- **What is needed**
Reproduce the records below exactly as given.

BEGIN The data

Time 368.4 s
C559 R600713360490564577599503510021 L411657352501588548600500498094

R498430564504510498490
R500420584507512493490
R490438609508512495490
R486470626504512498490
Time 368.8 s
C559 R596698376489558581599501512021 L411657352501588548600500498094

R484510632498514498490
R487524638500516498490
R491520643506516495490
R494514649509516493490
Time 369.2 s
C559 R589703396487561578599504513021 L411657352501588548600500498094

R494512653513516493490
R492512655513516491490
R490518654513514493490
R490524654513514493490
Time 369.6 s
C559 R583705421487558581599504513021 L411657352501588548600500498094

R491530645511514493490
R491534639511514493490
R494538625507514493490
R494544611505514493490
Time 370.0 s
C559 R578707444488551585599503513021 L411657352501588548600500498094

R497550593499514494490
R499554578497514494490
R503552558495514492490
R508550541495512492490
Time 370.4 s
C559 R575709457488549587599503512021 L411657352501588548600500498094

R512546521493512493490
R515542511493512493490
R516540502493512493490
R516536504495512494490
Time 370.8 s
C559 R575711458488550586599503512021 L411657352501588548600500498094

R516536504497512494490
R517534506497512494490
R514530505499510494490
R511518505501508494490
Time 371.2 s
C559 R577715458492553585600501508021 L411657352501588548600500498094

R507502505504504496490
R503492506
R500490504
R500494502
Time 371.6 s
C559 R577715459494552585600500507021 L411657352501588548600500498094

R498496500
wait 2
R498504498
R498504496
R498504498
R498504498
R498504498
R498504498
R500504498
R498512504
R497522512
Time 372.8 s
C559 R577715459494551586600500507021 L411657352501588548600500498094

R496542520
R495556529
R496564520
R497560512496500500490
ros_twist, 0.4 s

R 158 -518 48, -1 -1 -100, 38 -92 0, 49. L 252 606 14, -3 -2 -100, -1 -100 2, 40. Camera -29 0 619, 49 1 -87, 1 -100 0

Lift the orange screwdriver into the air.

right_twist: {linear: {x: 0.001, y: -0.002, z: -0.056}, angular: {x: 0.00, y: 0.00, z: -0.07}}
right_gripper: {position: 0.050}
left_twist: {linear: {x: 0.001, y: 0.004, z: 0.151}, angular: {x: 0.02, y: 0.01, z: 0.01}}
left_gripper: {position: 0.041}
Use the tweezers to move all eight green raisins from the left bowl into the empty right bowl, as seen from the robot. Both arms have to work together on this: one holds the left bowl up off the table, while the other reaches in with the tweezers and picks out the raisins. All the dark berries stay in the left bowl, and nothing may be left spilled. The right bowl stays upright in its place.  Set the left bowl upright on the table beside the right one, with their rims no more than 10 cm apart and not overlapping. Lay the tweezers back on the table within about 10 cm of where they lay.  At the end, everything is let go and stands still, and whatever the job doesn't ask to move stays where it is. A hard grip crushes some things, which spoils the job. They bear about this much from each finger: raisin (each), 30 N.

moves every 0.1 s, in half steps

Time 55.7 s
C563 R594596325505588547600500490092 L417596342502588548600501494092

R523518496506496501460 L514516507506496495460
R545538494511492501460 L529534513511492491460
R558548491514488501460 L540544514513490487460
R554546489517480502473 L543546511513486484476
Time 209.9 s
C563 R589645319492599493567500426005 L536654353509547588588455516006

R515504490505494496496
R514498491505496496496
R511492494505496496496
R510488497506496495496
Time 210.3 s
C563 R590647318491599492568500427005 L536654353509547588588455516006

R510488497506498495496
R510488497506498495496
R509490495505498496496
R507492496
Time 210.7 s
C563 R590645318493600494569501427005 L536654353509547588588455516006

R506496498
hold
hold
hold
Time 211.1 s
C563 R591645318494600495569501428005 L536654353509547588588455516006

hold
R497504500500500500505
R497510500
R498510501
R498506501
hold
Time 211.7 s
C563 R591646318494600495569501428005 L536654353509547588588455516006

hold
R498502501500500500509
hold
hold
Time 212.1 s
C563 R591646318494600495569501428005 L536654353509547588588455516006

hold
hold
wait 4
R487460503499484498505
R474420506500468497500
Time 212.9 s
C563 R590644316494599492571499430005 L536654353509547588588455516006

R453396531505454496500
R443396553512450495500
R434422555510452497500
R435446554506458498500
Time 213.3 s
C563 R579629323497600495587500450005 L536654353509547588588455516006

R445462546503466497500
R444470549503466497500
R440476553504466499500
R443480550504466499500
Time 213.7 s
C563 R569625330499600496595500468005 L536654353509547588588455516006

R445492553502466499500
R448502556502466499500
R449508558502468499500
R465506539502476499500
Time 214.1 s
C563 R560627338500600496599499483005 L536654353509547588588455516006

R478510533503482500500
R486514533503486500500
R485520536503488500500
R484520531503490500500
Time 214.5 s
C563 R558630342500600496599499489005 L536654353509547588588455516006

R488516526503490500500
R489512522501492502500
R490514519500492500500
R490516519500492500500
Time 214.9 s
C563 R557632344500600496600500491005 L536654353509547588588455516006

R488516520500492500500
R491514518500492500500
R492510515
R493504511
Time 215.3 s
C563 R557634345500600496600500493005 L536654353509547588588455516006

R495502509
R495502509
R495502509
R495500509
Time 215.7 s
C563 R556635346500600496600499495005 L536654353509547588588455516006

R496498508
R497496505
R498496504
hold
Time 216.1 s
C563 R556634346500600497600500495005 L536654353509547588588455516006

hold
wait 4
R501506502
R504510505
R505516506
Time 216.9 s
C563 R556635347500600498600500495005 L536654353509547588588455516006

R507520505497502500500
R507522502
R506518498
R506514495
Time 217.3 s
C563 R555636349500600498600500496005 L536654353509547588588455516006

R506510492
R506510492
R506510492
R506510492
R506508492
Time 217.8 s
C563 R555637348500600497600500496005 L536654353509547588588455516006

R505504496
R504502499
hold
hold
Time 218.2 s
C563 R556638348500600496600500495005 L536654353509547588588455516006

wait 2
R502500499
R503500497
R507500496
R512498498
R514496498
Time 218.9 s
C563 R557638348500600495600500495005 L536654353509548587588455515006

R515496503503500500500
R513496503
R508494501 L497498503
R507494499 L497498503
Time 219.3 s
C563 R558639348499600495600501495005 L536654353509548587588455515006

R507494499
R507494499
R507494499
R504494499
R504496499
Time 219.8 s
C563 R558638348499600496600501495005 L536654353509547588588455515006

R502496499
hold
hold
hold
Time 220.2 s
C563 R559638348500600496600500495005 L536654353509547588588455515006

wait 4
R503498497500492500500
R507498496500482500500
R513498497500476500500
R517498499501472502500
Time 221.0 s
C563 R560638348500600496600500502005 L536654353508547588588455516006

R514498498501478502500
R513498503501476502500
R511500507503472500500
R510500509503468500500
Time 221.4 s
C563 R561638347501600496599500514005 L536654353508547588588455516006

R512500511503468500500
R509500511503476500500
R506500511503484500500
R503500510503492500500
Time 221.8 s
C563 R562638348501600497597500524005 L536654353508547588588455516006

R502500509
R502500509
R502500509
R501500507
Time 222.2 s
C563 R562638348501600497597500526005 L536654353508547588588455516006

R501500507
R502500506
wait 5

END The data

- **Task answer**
Time 368.4 s
C559 R600713360490564577599503510021 L411657352501588548600500498094

R498430564504510498490
R500420584507512493490
R490438609508512495490
R486470626504512498490
Time 368.8 s
C559 R596698376489558581599501512021 L411657352501588548600500498094

R484510632498514498490
R487524638500516498490
R491520643506516495490
R494514649509516493490
Time 369.2 s
C559 R589703396487561578599504513021 L411657352501588548600500498094

R494512653513516493490
R492512655513516491490
R490518654513514493490
R490524654513514493490
Time 369.6 s
C559 R583705421487558581599504513021 L411657352501588548600500498094

R491530645511514493490
R491534639511514493490
R494538625507514493490
R494544611505514493490
Time 370.0 s
C559 R578707444488551585599503513021 L411657352501588548600500498094

R497550593499514494490
R499554578497514494490
R503552558495514492490
R508550541495512492490
Time 370.4 s
C559 R575709457488549587599503512021 L411657352501588548600500498094

R512546521493512493490
R515542511493512493490
R516540502493512493490
R516536504495512494490
Time 370.8 s
C559 R575711458488550586599503512021 L411657352501588548600500498094

R516536504497512494490
R517534506497512494490
R514530505499510494490
R511518505501508494490
Time 371.2 s
C559 R577715458492553585600501508021 L411657352501588548600500498094

R507502505504504496490
R503492506
R500490504
R500494502
Time 371.6 s
C559 R577715459494552585600500507021 L411657352501588548600500498094

R498496500
wait 2
R498504498
R498504496
R498504498
R498504498
R498504498
R498504498
R500504498
R498512504
R497522512
Time 372.8 s
C559 R577715459494551586600500507021 L411657352501588548600500498094

R496542520
R495556529
R496564520
R497560512496500500490
ros_twist, 0.4 s

R 158 -518 48, -1 -1 -100, 38 -92 0, 49. L 252 606 14, -3 -2 -100, -1 -100 2, 40. Camera -29 0 619, 49 1 -87, 1 -100 0

Lift the orange screwdriver into the air.

right_twist: {linear: {x: 0.001, y: -0.002, z: -0.056}, angular: {x: 0.00, y: 0.00, z: -0.07}}
right_gripper: {position: 0.050}
left_twist: {linear: {x: 0.001, y: 0.004, z: 0.151}, angular: {x: 0.02, y: 0.01, z: 0.01}}
left_gripper: {position: 0.041}
Use the tweezers to move all eight green raisins from the left bowl into the empty right bowl, as seen from the robot. Both arms have to work together on this: one holds the left bowl up off the table, while the other reaches in with the tweezers and picks out the raisins. All the dark berries stay in the left bowl, and nothing may be left spilled. The right bowl stays upright in its place.  Set the left bowl upright on the table beside the right one, with their rims no more than 10 cm apart and not overlapping. Lay the tweezers back on the table within about 10 cm of where they lay.  At the end, everything is let go and stands still, and whatever the job doesn't ask to move stays where it is. A hard grip crushes some things, which spoils the job. They bear about this much from each finger: raisin (each), 30 N.

moves every 0.1 s, in half steps

Time 55.7 s
C563 R594596325505588547600500490092 L417596342502588548600501494092

R523518496506496501460 L514516507506496495460
R545538494511492501460 L529534513511492491460
R558548491514488501460 L540544514513490487460
R554546489517480502473 L543546511513486484476
Time 209.9 s
C563 R589645319492599493567500426005 L536654353509547588588455516006

R515504490505494496496
R514498491505496496496
R511492494505496496496
R510488497506496495496
Time 210.3 s
C563 R590647318491599492568500427005 L536654353509547588588455516006

R510488497506498495496
R510488497506498495496
R509490495505498496496
R507492496
Time 210.7 s
C563 R590645318493600494569501427005 L536654353509547588588455516006

R506496498
hold
hold
hold
Time 211.1 s
C563 R591645318494600495569501428005 L536654353509547588588455516006

hold
R497504500500500500505
R497510500
R498510501
R498506501
hold
Time 211.7 s
C563 R591646318494600495569501428005 L536654353509547588588455516006

hold
R498502501500500500509
hold
hold
Time 212.1 s
C563 R591646318494600495569501428005 L536654353509547588588455516006

hold
hold
wait 4
R487460503499484498505
R474420506500468497500
Time 212.9 s
C563 R590644316494599492571499430005 L536654353509547588588455516006

R453396531505454496500
R443396553512450495500
R434422555510452497500
R435446554506458498500
Time 213.3 s
C563 R579629323497600495587500450005 L536654353509547588588455516006

R445462546503466497500
R444470549503466497500
R440476553504466499500
R443480550504466499500
Time 213.7 s
C563 R569625330499600496595500468005 L536654353509547588588455516006

R445492553502466499500
R448502556502466499500
R449508558502468499500
R465506539502476499500
Time 214.1 s
C563 R560627338500600496599499483005 L536654353509547588588455516006

R478510533503482500500
R486514533503486500500
R485520536503488500500
R484520531503490500500
Time 214.5 s
C563 R558630342500600496599499489005 L536654353509547588588455516006

R488516526503490500500
R489512522501492502500
R490514519500492500500
R490516519500492500500
Time 214.9 s
C563 R557632344500600496600500491005 L536654353509547588588455516006

R488516520500492500500
R491514518500492500500
R492510515
R493504511
Time 215.3 s
C563 R557634345500600496600500493005 L536654353509547588588455516006

R495502509
R495502509
R495502509
R495500509
Time 215.7 s
C563 R556635346500600496600499495005 L536654353509547588588455516006

R496498508
R497496505
R498496504
hold
Time 216.1 s
C563 R556634346500600497600500495005 L536654353509547588588455516006

hold
wait 4
R501506502
R504510505
R505516506
Time 216.9 s
C563 R556635347500600498600500495005 L536654353509547588588455516006

R507520505497502500500
R507522502
R506518498
R506514495
Time 217.3 s
C563 R555636349500600498600500496005 L536654353509547588588455516006

R506510492
R506510492
R506510492
R506510492
R506508492
Time 217.8 s
C563 R555637348500600497600500496005 L536654353509547588588455516006

R505504496
R504502499
hold
hold
Time 218.2 s
C563 R556638348500600496600500495005 L536654353509547588588455516006

wait 2
R502500499
R503500497
R507500496
R512498498
R514496498
Time 218.9 s
C563 R557638348500600495600500495005 L536654353509548587588455515006

R515496503503500500500
R513496503
R508494501 L497498503
R507494499 L497498503
Time 219.3 s
C563 R558639348499600495600501495005 L536654353509548587588455515006

R507494499
R507494499
R507494499
R504494499
R504496499
Time 219.8 s
C563 R558638348499600496600501495005 L536654353509547588588455515006

R502496499
hold
hold
hold
Time 220.2 s
C563 R559638348500600496600500495005 L536654353509547588588455515006

wait 4
R503498497500492500500
R507498496500482500500
R513498497500476500500
R517498499501472502500
Time 221.0 s
C563 R560638348500600496600500502005 L536654353508547588588455516006

R514498498501478502500
R513498503501476502500
R511500507503472500500
R510500509503468500500
Time 221.4 s
C563 R561638347501600496599500514005 L536654353508547588588455516006

R512500511503468500500
R509500511503476500500
R506500511503484500500
R503500510503492500500
Time 221.8 s
C563 R562638348501600497597500524005 L536654353508547588588455516006

R502500509
R502500509
R502500509
R501500507
Time 222.2 s
C563 R562638348501600497597500526005 L536654353508547588588455516006

R501500507
R502500506
wait 5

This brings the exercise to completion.